Per ciò che concerne la conoscenza del futuro, abbiamo i gravissimi peccati di chiromanzia (lettura del futuro attraverso i segni della mano), di cartomanzia (lettura del futuro attraverso le carte e i tarocchi) e, in generale, di magia (consultare un sedicente mago al fine di conoscere il futuro). Anche in questo caso chi viene consultato non è il mago ma il demonio e non c'è da stupirsi che a volte qualche predizione si avveri, perché il demonio, pur non conoscendo con certezza i futuri contingenti (cioè gli eventi che dipendono totalmente dalla libertà dell'uomo o dai "casi fortuiti"), essendo molto intelligente, è capace di prevedere (prevalentemente e a grandilinee) molti di essi.
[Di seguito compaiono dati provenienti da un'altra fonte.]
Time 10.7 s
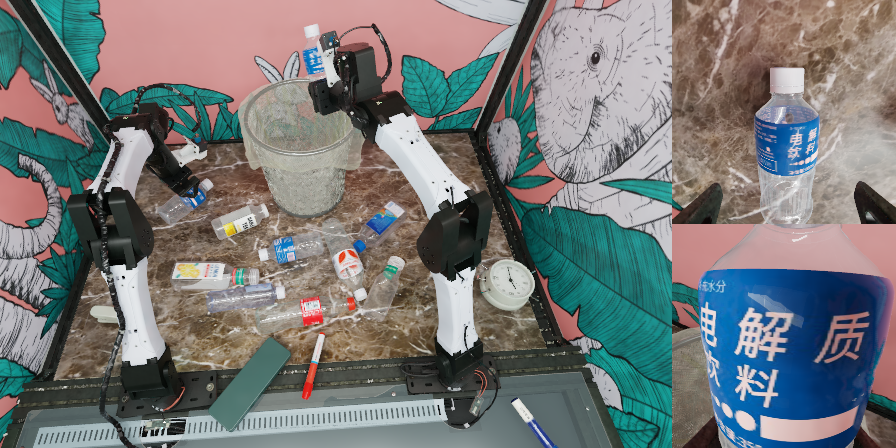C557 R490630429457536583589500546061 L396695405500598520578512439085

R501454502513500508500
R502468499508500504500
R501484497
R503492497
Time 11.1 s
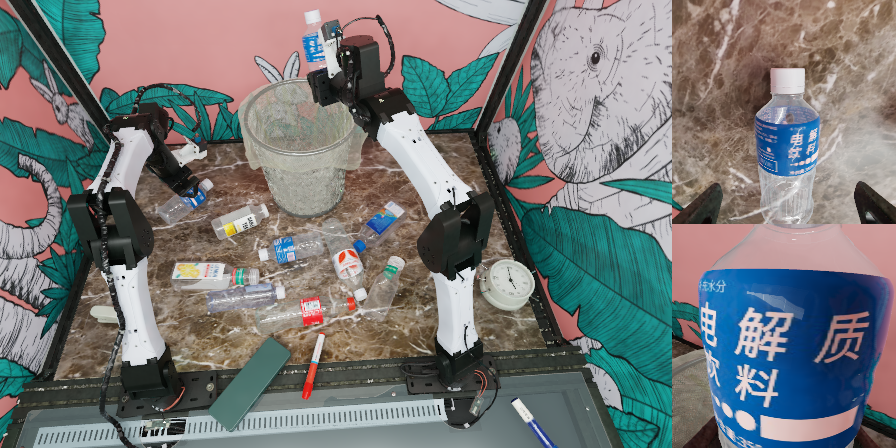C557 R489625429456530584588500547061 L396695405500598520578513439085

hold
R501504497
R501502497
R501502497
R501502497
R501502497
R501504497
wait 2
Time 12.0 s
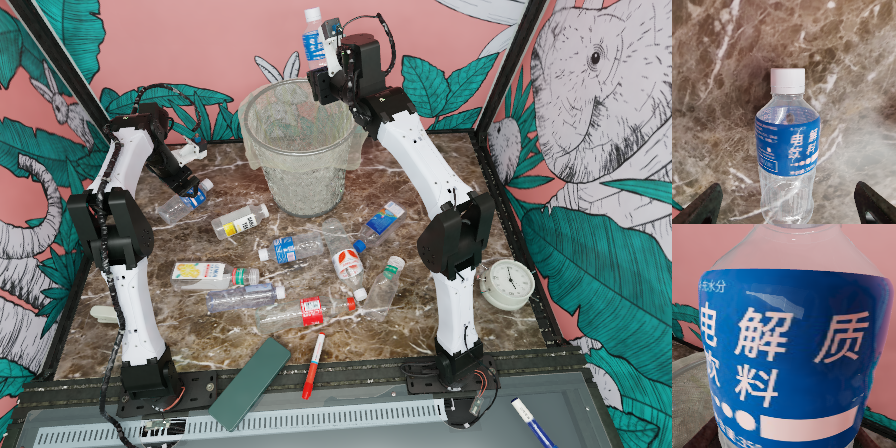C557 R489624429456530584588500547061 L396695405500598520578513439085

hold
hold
L'occultismo è a volte usato come strumento per procurare qualche beneficio (cosiddetta magia bianca) oppure maleficio (cosiddetta magia nera). La pranoterapia, alcune forme particolari di ginnastica (quali per esempio yoga e Reiki) o altre pratiche volte a procurare qualche beneficio o togliere malefici (per esempio il malocchio) appartengono al medesimo genere.
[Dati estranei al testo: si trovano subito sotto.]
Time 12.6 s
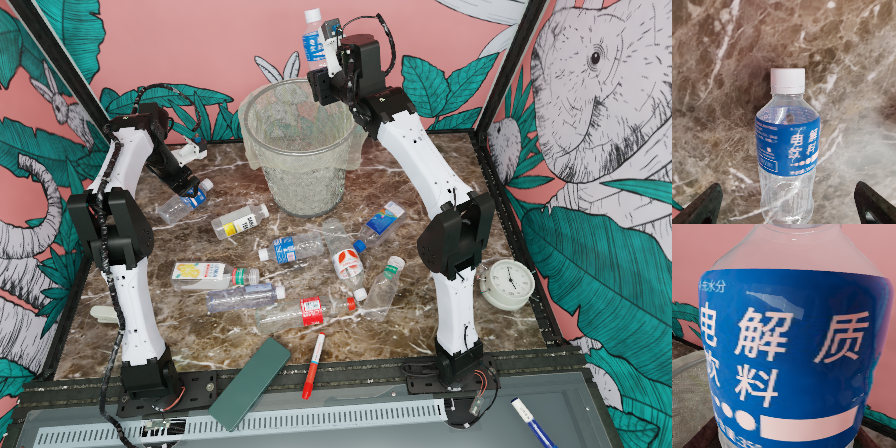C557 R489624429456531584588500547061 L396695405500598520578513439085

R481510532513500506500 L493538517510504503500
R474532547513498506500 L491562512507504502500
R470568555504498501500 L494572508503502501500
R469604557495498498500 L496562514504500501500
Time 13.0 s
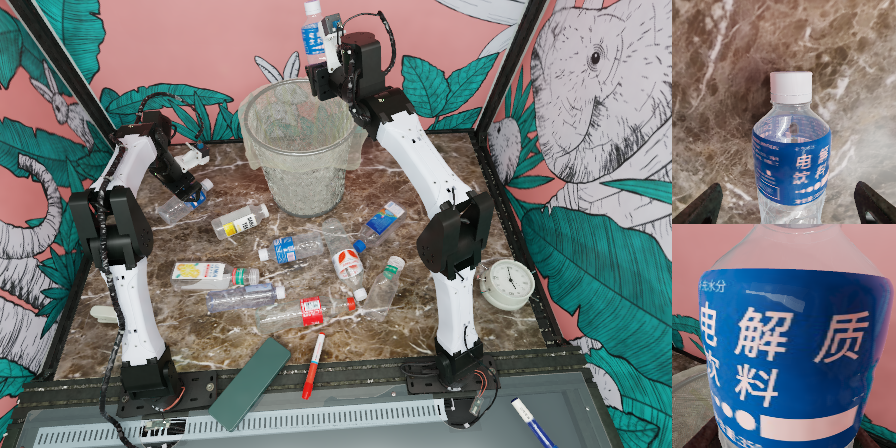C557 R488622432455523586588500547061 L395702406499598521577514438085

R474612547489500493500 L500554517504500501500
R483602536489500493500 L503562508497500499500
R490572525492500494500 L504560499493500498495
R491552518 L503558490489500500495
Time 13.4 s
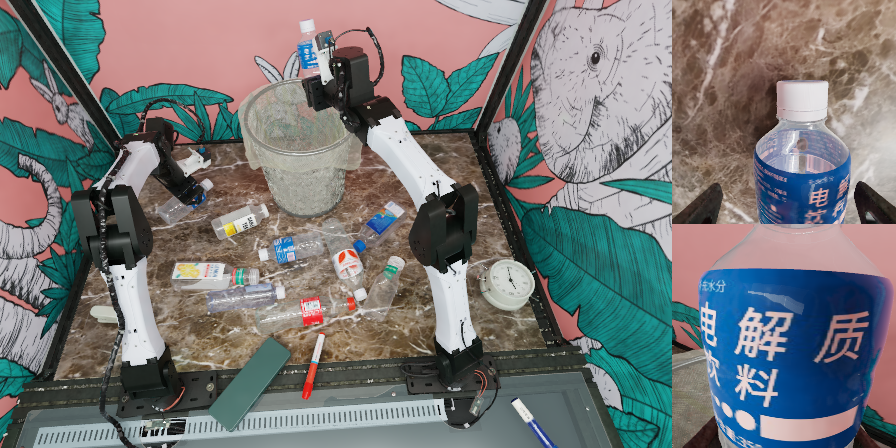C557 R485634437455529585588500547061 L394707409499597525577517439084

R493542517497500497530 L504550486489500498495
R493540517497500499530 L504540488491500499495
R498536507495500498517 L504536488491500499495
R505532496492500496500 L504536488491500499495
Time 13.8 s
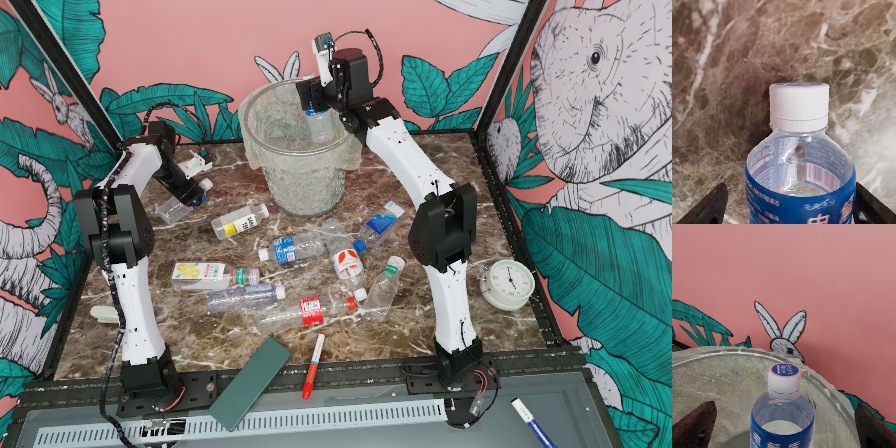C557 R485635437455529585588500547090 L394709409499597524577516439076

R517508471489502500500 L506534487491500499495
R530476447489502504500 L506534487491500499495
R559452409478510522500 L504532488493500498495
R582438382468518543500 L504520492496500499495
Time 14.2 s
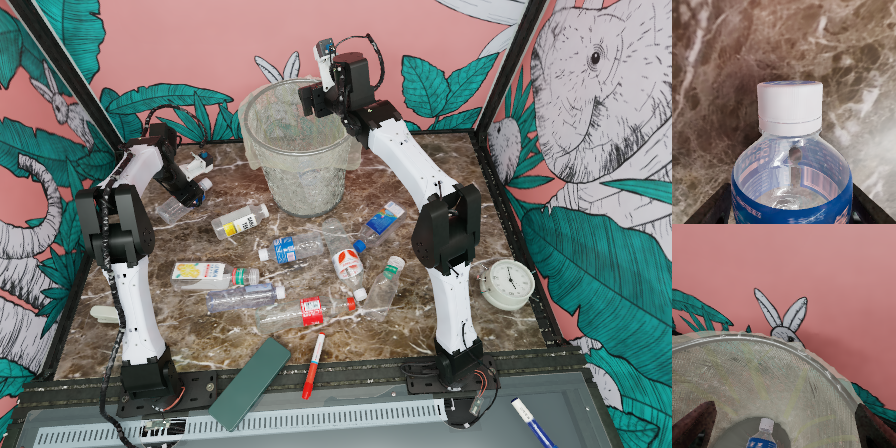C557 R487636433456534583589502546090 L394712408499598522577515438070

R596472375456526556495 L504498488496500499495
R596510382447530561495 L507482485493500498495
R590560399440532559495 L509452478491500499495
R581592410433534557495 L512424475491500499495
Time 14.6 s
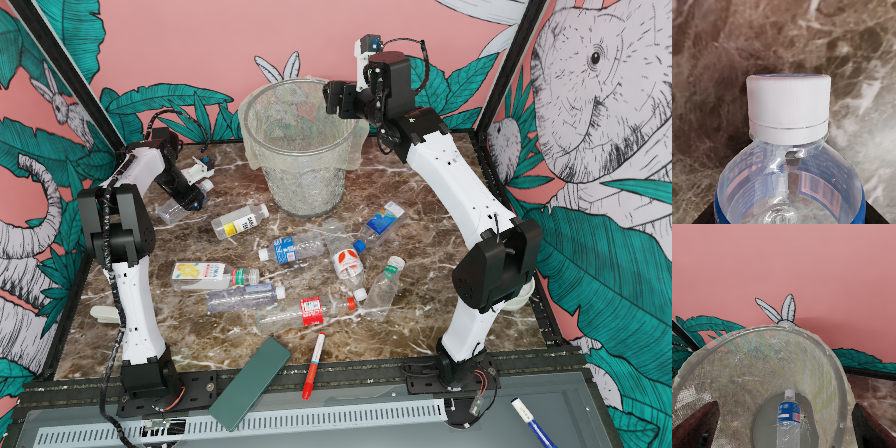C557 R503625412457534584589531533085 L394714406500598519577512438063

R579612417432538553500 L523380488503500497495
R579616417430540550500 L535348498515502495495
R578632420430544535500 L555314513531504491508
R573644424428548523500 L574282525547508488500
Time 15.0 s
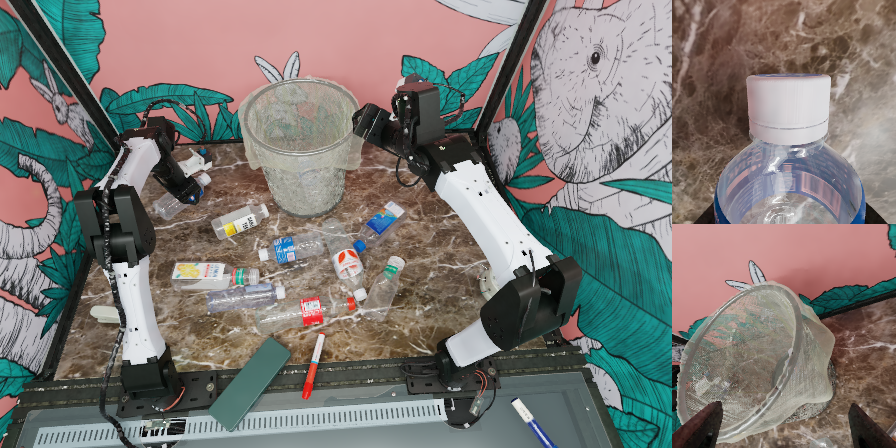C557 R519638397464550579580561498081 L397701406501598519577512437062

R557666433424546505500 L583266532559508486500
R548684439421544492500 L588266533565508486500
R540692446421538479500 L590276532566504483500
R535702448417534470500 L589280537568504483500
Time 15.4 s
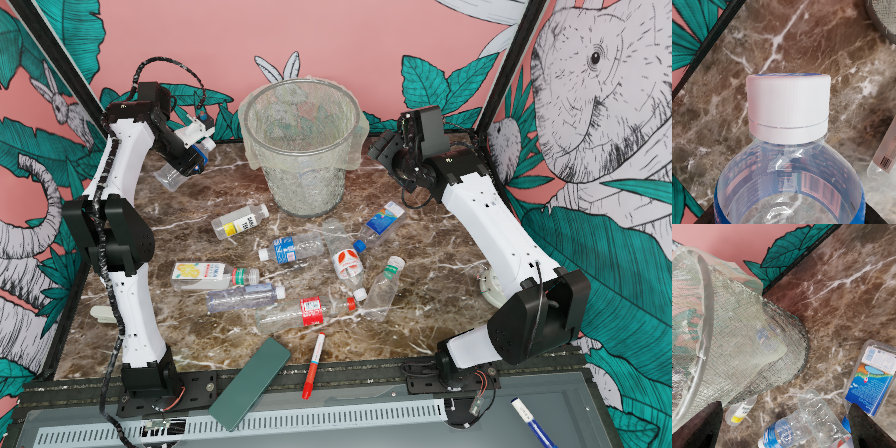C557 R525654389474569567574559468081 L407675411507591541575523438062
Il ricorso a maghi per procurare malefici attraverso fatture, legature, malocchi, talismani, amuleti, ecc., configura le principali fattispecie di magia nera. Pur essendo queste ultime pratiche assai più gravi delle prime (perché mosse dall'odio verso qualche persona), gli esorcisti affermano che anche la cosiddetta magia bianca non si deve praticare, perché è sempre un ricorso alle forze demoniache, le quali concedono qualche apparente beneficio come "prezzo" dell'anima che si consegna a loro attraverso il ricorso all'occulto.
Infine, è oggi quanto mai diffuso il vero e proprio satanismo, ovvero il culto reso al demonio in odio a Dio o per ricevere da lui beni, ricchezze e piaceri della vita. Gli atti con cui si compie in modo diretto questo esecrabile delitto sono la consacrazione a satana (normalmente con un patto scritto col proprio sangue), la partecipazione agli atti di culto rivolti a satana (di cui il principale è la messa nera) e l'affiliazione ad una setta satanica. Ci si rende tuttavia soggetti ai nefasti influssi dei nemici di Dio pure approvando eventi o cerimonie di chiara origine satanica o (peggio) partecipando ad essi, anche se non se ne è a conoscenza. A questo riguardo la stolta ed esecrabile celebrazione della festa di Halloween è uno (ma purtroppo non l'unico) dei chiari e lampanti esempi del grado a cui può giungere la stoltezza dell'uomo, che rinnegando Dio, consegna se stesso (ed anche la sua intelligenza e buon senso) in balia del mondo delle tenebre.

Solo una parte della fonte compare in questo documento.